HB 1026 — Child care funding (Introduced version — Indiana)

Status: Introduced (Dec. 1, 2025); first reading and referred to Committee on Ways and Means
Primary sponsor: Rep. Porter
Citations referenced: P.L.213-2025 (HEA 1001-2025) — Financial Responsibility and Opportunity Growth Fund

Main purpose

To restrict how the Financial Responsibility and Opportunity Growth Fund (the “growth fund”) appropriated in HEA 1001‑2025 (P.L.213‑2025) may be spent — dedicating the entire appropriation from that fund solely to two early‑childhood programs: the Child Care and Development Fund (CCDF) voucher program and the On My Way Pre‑K programmatic funding.

Key provisions

  • Limits use of the total amount appropriated from the growth fund in P.L.213‑2025 so that the budget agency (subject to budget committee review) may use it only to:
    • fund the Child Care and Development Fund voucher program; and
    • fund On My Way Pre‑K programmatic activities.
  • Repeals prior authorized uses that had directed portions of the appropriation to other purposes, specifically amounts used to augment:
    • State correctional facilities operations (Department of Correction);
    • Medicaid assistance (Family and Social Services Administration);
    • Family and children fund (Department of Child Services).
  • Requires repayment/return: if any of the repealed transfers were already made, the recipient agency must return the amount received to the state comptroller for transfer as directed by this section.
  • Effective date and duration:
    • Effective retroactively July 1, 2025.
    • The section expires on July 1, 2027.
    • The bill contains an emergency declaration.

Who is affected

  • Directly: the state Budget Agency, state comptroller, and the agencies that previously received growth‑fund augmentations (Department of Correction, FSSA, Department of Child Services).
  • Indirectly: families and providers served by CCDF vouchers and On My Way Pre‑K (likely increased or protected funding), and programs/agencies that would have received prior augmentations (which would see those amounts reduced or returned).
  • Legislative oversight: the Budget Committee (review role over use by the budget agency).
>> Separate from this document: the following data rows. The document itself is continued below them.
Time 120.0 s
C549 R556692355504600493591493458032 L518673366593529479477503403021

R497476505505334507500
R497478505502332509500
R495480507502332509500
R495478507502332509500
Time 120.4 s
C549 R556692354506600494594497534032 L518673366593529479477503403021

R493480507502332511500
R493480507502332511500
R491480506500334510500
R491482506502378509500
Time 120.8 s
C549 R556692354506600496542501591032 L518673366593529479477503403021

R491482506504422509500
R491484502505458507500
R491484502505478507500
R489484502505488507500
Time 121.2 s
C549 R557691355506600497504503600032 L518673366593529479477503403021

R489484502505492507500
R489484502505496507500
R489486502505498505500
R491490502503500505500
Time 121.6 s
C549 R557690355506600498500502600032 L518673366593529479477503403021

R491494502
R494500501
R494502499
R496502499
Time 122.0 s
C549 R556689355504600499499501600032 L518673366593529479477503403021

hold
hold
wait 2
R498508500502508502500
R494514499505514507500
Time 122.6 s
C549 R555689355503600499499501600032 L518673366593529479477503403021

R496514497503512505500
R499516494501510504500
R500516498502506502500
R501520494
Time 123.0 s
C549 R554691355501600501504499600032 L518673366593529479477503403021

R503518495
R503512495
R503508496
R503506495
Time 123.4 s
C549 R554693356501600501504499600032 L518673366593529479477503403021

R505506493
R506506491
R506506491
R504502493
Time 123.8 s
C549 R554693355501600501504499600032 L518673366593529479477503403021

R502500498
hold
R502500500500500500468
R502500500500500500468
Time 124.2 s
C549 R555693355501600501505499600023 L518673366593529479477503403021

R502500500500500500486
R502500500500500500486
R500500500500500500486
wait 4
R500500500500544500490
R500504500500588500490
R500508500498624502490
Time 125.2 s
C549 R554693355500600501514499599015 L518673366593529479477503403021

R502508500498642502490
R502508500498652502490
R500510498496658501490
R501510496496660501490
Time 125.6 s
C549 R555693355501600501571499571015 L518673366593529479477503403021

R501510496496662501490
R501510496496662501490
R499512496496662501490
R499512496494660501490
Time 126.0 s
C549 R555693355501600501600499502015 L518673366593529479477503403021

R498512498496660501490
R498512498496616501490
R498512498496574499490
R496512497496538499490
Fiscal and programmatic impact

  • Shifts budgetary flexibility: moves the full growth‑fund appropriation back to early‑childhood care and pre‑K programs and away from corrections, Medicaid, and child‑welfare augmentations.
  • Near‑term cash‑flow effects for agencies that had already received transfers — they would be required to return funds, which could create administrative and operational adjustments.
  • The bill does not specify dollar amounts in the text; impacts depend on the actual amount appropriated under P.L.213‑2025 and whether transfers already occurred.

Procedure / timeline

  • Retroactive effective date (July 1, 2025) and emergency clause mean the change would apply immediately upon enactment.
  • The provision is temporary (expires July 1, 2027), giving a two‑year window in which the growth fund is dedicated to CCDF vouchers and On My Way Pre‑K.
  • Subject to budget committee review of the budget agency’s allocations from the growth fund.

Notes / considerations

  • The bill redirects a fungible budget resource; practical effects will vary with prior disbursement timing and the amounts already spent by recipient agencies.
  • Administrative steps required: returns to comptroller (if needed), reallocation processes, and any updates to agency budgets and program plans.

Compiled from official sources — confirm details with the bill’s official record.